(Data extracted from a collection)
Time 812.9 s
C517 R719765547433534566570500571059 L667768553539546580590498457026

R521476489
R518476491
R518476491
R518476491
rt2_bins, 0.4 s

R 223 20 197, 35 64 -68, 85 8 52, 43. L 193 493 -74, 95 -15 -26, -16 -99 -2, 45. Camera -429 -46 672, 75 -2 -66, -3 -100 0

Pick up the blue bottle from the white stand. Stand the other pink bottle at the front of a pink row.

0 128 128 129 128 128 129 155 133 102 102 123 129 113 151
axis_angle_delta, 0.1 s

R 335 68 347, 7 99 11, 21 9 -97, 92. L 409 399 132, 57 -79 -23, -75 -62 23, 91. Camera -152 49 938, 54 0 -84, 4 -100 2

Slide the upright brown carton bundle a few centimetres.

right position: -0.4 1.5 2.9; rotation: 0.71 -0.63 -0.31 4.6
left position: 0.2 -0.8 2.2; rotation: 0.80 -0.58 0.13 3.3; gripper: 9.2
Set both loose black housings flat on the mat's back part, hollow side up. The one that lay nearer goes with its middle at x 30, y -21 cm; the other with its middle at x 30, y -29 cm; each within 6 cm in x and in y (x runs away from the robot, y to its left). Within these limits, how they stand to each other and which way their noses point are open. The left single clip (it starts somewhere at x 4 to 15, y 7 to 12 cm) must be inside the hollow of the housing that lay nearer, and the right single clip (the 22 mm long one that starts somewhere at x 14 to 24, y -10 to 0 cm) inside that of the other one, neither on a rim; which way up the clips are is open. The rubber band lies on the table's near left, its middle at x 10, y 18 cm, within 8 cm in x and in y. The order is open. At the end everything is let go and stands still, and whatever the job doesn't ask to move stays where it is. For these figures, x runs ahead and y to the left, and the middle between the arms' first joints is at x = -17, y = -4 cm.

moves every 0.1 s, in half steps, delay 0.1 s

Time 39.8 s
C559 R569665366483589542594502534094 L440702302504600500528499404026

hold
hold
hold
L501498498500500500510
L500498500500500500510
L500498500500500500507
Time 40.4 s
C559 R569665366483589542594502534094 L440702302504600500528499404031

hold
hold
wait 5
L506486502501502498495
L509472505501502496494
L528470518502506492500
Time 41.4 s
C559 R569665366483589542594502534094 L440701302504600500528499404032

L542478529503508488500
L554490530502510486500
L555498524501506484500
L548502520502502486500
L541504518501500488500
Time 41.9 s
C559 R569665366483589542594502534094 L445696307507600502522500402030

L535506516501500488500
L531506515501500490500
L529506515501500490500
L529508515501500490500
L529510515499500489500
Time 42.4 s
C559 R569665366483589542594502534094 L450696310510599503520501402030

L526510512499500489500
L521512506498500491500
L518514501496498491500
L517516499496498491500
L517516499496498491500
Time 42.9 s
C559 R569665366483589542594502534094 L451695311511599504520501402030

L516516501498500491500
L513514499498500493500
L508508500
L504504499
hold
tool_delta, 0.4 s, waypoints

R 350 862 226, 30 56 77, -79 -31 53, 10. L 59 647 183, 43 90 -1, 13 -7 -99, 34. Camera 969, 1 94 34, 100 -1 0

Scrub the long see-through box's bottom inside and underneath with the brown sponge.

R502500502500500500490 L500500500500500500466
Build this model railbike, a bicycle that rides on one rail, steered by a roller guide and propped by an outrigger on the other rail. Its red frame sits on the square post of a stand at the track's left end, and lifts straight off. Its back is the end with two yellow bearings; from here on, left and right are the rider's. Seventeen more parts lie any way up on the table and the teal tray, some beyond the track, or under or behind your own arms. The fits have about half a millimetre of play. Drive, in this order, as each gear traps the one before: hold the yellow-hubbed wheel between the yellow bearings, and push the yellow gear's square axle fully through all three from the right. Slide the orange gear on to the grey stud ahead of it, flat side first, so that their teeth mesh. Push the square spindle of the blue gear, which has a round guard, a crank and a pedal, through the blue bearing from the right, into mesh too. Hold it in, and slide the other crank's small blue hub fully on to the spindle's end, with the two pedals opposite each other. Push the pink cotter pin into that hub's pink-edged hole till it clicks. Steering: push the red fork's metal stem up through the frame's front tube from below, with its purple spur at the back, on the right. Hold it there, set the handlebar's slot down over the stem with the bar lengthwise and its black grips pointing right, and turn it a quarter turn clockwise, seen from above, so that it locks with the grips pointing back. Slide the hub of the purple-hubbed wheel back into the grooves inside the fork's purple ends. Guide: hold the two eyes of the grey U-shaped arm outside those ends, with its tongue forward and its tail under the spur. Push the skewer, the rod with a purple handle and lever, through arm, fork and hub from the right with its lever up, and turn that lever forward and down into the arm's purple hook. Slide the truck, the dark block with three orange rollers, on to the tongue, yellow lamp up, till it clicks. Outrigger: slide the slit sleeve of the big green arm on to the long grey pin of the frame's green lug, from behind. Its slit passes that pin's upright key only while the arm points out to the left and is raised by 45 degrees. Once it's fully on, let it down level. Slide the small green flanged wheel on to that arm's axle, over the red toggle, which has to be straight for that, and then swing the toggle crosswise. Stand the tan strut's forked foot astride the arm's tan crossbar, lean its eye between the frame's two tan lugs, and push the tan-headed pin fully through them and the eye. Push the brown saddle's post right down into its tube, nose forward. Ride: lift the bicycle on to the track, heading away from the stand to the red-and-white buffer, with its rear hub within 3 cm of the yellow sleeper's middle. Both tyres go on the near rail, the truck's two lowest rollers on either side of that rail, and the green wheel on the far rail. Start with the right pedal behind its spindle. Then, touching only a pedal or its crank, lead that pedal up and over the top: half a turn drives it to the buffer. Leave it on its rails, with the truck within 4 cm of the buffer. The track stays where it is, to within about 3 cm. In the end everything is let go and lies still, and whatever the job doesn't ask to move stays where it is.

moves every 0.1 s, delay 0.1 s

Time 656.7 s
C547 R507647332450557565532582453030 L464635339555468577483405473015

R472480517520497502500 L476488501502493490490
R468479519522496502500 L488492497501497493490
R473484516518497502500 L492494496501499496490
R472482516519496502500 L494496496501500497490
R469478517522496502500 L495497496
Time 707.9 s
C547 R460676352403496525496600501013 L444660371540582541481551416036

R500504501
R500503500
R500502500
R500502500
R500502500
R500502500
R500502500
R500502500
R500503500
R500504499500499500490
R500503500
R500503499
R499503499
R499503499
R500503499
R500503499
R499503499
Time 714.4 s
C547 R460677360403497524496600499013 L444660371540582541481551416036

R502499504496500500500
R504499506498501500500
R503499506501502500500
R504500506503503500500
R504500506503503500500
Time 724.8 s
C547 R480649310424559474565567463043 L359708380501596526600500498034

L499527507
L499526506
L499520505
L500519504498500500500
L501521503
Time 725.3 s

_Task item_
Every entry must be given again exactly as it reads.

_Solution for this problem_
Time 812.9 s
C517 R719765547433534566570500571059 L667768553539546580590498457026

R521476489
R518476491
R518476491
R518476491
rt2_bins, 0.4 s

R 223 20 197, 35 64 -68, 85 8 52, 43. L 193 493 -74, 95 -15 -26, -16 -99 -2, 45. Camera -429 -46 672, 75 -2 -66, -3 -100 0

Pick up the blue bottle from the white stand. Stand the other pink bottle at the front of a pink row.

0 128 128 129 128 128 129 155 133 102 102 123 129 113 151
axis_angle_delta, 0.1 s

R 335 68 347, 7 99 11, 21 9 -97, 92. L 409 399 132, 57 -79 -23, -75 -62 23, 91. Camera -152 49 938, 54 0 -84, 4 -100 2

Slide the upright brown carton bundle a few centimetres.

right position: -0.4 1.5 2.9; rotation: 0.71 -0.63 -0.31 4.6
left position: 0.2 -0.8 2.2; rotation: 0.80 -0.58 0.13 3.3; gripper: 9.2
Set both loose black housings flat on the mat's back part, hollow side up. The one that lay nearer goes with its middle at x 30, y -21 cm; the other with its middle at x 30, y -29 cm; each within 6 cm in x and in y (x runs away from the robot, y to its left). Within these limits, how they stand to each other and which way their noses point are open. The left single clip (it starts somewhere at x 4 to 15, y 7 to 12 cm) must be inside the hollow of the housing that lay nearer, and the right single clip (the 22 mm long one that starts somewhere at x 14 to 24, y -10 to 0 cm) inside that of the other one, neither on a rim; which way up the clips are is open. The rubber band lies on the table's near left, its middle at x 10, y 18 cm, within 8 cm in x and in y. The order is open. At the end everything is let go and stands still, and whatever the job doesn't ask to move stays where it is. For these figures, x runs ahead and y to the left, and the middle between the arms' first joints is at x = -17, y = -4 cm.

moves every 0.1 s, in half steps, delay 0.1 s

Time 39.8 s
C559 R569665366483589542594502534094 L440702302504600500528499404026

hold
hold
hold
L501498498500500500510
L500498500500500500510
L500498500500500500507
Time 40.4 s
C559 R569665366483589542594502534094 L440702302504600500528499404031

hold
hold
wait 5
L506486502501502498495
L509472505501502496494
L528470518502506492500
Time 41.4 s
C559 R569665366483589542594502534094 L440701302504600500528499404032

L542478529503508488500
L554490530502510486500
L555498524501506484500
L548502520502502486500
L541504518501500488500
Time 41.9 s
C559 R569665366483589542594502534094 L445696307507600502522500402030

L535506516501500488500
L531506515501500490500
L529506515501500490500
L529508515501500490500
L529510515499500489500
Time 42.4 s
C559 R569665366483589542594502534094 L450696310510599503520501402030

L526510512499500489500
L521512506498500491500
L518514501496498491500
L517516499496498491500
L517516499496498491500
Time 42.9 s
C559 R569665366483589542594502534094 L451695311511599504520501402030

L516516501498500491500
L513514499498500493500
L508508500
L504504499
hold
tool_delta, 0.4 s, waypoints

R 350 862 226, 30 56 77, -79 -31 53, 10. L 59 647 183, 43 90 -1, 13 -7 -99, 34. Camera 969, 1 94 34, 100 -1 0

Scrub the long see-through box's bottom inside and underneath with the brown sponge.

R502500502500500500490 L500500500500500500466
Build this model railbike, a bicycle that rides on one rail, steered by a roller guide and propped by an outrigger on the other rail. Its red frame sits on the square post of a stand at the track's left end, and lifts straight off. Its back is the end with two yellow bearings; from here on, left and right are the rider's. Seventeen more parts lie any way up on the table and the teal tray, some beyond the track, or under or behind your own arms. The fits have about half a millimetre of play. Drive, in this order, as each gear traps the one before: hold the yellow-hubbed wheel between the yellow bearings, and push the yellow gear's square axle fully through all three from the right. Slide the orange gear on to the grey stud ahead of it, flat side first, so that their teeth mesh. Push the square spindle of the blue gear, which has a round guard, a crank and a pedal, through the blue bearing from the right, into mesh too. Hold it in, and slide the other crank's small blue hub fully on to the spindle's end, with the two pedals opposite each other. Push the pink cotter pin into that hub's pink-edged hole till it clicks. Steering: push the red fork's metal stem up through the frame's front tube from below, with its purple spur at the back, on the right. Hold it there, set the handlebar's slot down over the stem with the bar lengthwise and its black grips pointing right, and turn it a quarter turn clockwise, seen from above, so that it locks with the grips pointing back. Slide the hub of the purple-hubbed wheel back into the grooves inside the fork's purple ends. Guide: hold the two eyes of the grey U-shaped arm outside those ends, with its tongue forward and its tail under the spur. Push the skewer, the rod with a purple handle and lever, through arm, fork and hub from the right with its lever up, and turn that lever forward and down into the arm's purple hook. Slide the truck, the dark block with three orange rollers, on to the tongue, yellow lamp up, till it clicks. Outrigger: slide the slit sleeve of the big green arm on to the long grey pin of the frame's green lug, from behind. Its slit passes that pin's upright key only while the arm points out to the left and is raised by 45 degrees. Once it's fully on, let it down level. Slide the small green flanged wheel on to that arm's axle, over the red toggle, which has to be straight for that, and then swing the toggle crosswise. Stand the tan strut's forked foot astride the arm's tan crossbar, lean its eye between the frame's two tan lugs, and push the tan-headed pin fully through them and the eye. Push the brown saddle's post right down into its tube, nose forward. Ride: lift the bicycle on to the track, heading away from the stand to the red-and-white buffer, with its rear hub within 3 cm of the yellow sleeper's middle. Both tyres go on the near rail, the truck's two lowest rollers on either side of that rail, and the green wheel on the far rail. Start with the right pedal behind its spindle. Then, touching only a pedal or its crank, lead that pedal up and over the top: half a turn drives it to the buffer. Leave it on its rails, with the truck within 4 cm of the buffer. The track stays where it is, to within about 3 cm. In the end everything is let go and lies still, and whatever the job doesn't ask to move stays where it is.

moves every 0.1 s, delay 0.1 s

Time 656.7 s
C547 R507647332450557565532582453030 L464635339555468577483405473015

R472480517520497502500 L476488501502493490490
R468479519522496502500 L488492497501497493490
R473484516518497502500 L492494496501499496490
R472482516519496502500 L494496496501500497490
R469478517522496502500 L495497496
Time 707.9 s
C547 R460676352403496525496600501013 L444660371540582541481551416036

R500504501
R500503500
R500502500
R500502500
R500502500
R500502500
R500502500
R500502500
R500503500
R500504499500499500490
R500503500
R500503499
R499503499
R499503499
R500503499
R500503499
R499503499
Time 714.4 s
C547 R460677360403497524496600499013 L444660371540582541481551416036

R502499504496500500500
R504499506498501500500
R503499506501502500500
R504500506503503500500
R504500506503503500500
Time 724.8 s
C547 R480649310424559474565567463043 L359708380501596526600500498034

L499527507
L499526506
L499520505
L500519504498500500500
L501521503
Time 725.3 s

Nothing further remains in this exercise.